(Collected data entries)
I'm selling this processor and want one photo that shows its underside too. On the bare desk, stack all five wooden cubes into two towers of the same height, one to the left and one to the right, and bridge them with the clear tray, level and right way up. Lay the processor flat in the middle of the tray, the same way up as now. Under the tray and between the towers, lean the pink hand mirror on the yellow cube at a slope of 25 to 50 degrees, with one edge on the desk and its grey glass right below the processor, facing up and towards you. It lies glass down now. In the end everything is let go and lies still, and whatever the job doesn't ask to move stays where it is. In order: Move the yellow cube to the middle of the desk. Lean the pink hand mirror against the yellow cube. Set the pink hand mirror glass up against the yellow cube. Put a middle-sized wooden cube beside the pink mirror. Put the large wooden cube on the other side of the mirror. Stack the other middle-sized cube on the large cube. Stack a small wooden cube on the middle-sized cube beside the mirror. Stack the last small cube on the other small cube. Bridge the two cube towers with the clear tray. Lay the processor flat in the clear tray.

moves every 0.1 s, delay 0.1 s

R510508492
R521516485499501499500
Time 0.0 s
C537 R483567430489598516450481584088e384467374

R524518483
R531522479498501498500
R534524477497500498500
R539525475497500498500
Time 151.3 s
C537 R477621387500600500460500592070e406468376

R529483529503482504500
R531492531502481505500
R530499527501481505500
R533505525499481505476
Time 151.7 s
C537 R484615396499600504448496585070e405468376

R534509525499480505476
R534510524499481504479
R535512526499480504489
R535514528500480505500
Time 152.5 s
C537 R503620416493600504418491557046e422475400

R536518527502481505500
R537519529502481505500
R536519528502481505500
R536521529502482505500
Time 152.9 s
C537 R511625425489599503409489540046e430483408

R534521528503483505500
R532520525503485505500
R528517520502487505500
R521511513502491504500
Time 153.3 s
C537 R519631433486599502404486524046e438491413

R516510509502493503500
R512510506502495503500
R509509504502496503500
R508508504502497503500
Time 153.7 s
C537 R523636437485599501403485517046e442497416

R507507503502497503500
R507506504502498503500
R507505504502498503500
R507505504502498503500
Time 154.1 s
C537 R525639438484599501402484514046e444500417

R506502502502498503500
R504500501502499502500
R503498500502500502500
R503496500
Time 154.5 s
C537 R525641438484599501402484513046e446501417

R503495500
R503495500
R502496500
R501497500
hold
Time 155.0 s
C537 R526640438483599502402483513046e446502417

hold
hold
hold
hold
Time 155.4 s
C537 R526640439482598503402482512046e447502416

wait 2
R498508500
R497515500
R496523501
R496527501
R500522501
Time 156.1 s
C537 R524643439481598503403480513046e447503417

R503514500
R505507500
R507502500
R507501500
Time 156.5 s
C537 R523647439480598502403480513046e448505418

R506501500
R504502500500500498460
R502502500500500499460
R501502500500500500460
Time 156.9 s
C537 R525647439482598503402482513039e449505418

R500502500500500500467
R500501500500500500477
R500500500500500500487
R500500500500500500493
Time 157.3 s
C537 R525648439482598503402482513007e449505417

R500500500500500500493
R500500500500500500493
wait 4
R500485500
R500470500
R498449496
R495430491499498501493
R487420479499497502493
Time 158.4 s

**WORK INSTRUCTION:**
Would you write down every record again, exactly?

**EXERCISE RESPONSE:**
I'm selling this processor and want one photo that shows its underside too. On the bare desk, stack all five wooden cubes into two towers of the same height, one to the left and one to the right, and bridge them with the clear tray, level and right way up. Lay the processor flat in the middle of the tray, the same way up as now. Under the tray and between the towers, lean the pink hand mirror on the yellow cube at a slope of 25 to 50 degrees, with one edge on the desk and its grey glass right below the processor, facing up and towards you. It lies glass down now. In the end everything is let go and lies still, and whatever the job doesn't ask to move stays where it is. In order: Move the yellow cube to the middle of the desk. Lean the pink hand mirror against the yellow cube. Set the pink hand mirror glass up against the yellow cube. Put a middle-sized wooden cube beside the pink mirror. Put the large wooden cube on the other side of the mirror. Stack the other middle-sized cube on the large cube. Stack a small wooden cube on the middle-sized cube beside the mirror. Stack the last small cube on the other small cube. Bridge the two cube towers with the clear tray. Lay the processor flat in the clear tray.

moves every 0.1 s, delay 0.1 s

R510508492
R521516485499501499500
Time 0.0 s
C537 R483567430489598516450481584088e384467374

R524518483
R531522479498501498500
R534524477497500498500
R539525475497500498500
Time 151.3 s
C537 R477621387500600500460500592070e406468376

R529483529503482504500
R531492531502481505500
R530499527501481505500
R533505525499481505476
Time 151.7 s
C537 R484615396499600504448496585070e405468376

R534509525499480505476
R534510524499481504479
R535512526499480504489
R535514528500480505500
Time 152.5 s
C537 R503620416493600504418491557046e422475400

R536518527502481505500
R537519529502481505500
R536519528502481505500
R536521529502482505500
Time 152.9 s
C537 R511625425489599503409489540046e430483408

R534521528503483505500
R532520525503485505500
R528517520502487505500
R521511513502491504500
Time 153.3 s
C537 R519631433486599502404486524046e438491413

R516510509502493503500
R512510506502495503500
R509509504502496503500
R508508504502497503500
Time 153.7 s
C537 R523636437485599501403485517046e442497416

R507507503502497503500
R507506504502498503500
R507505504502498503500
R507505504502498503500
Time 154.1 s
C537 R525639438484599501402484514046e444500417

R506502502502498503500
R504500501502499502500
R503498500502500502500
R503496500
Time 154.5 s
C537 R525641438484599501402484513046e446501417

R503495500
R503495500
R502496500
R501497500
hold
Time 155.0 s
C537 R526640438483599502402483513046e446502417

hold
hold
hold
hold
Time 155.4 s
C537 R526640439482598503402482512046e447502416

wait 2
R498508500
R497515500
R496523501
R496527501
R500522501
Time 156.1 s
C537 R524643439481598503403480513046e447503417

R503514500
R505507500
R507502500
R507501500
Time 156.5 s
C537 R523647439480598502403480513046e448505418

R506501500
R504502500500500498460
R502502500500500499460
R501502500500500500460
Time 156.9 s
C537 R525647439482598503402482513039e449505418

R500502500500500500467
R500501500500500500477
R500500500500500500487
R500500500500500500493
Time 157.3 s
C537 R525648439482598503402482513007e449505417

R500500500500500500493
R500500500500500500493
wait 4
R500485500
R500470500
R498449496
R495430491499498501493
R487420479499497502493
Time 158.4 s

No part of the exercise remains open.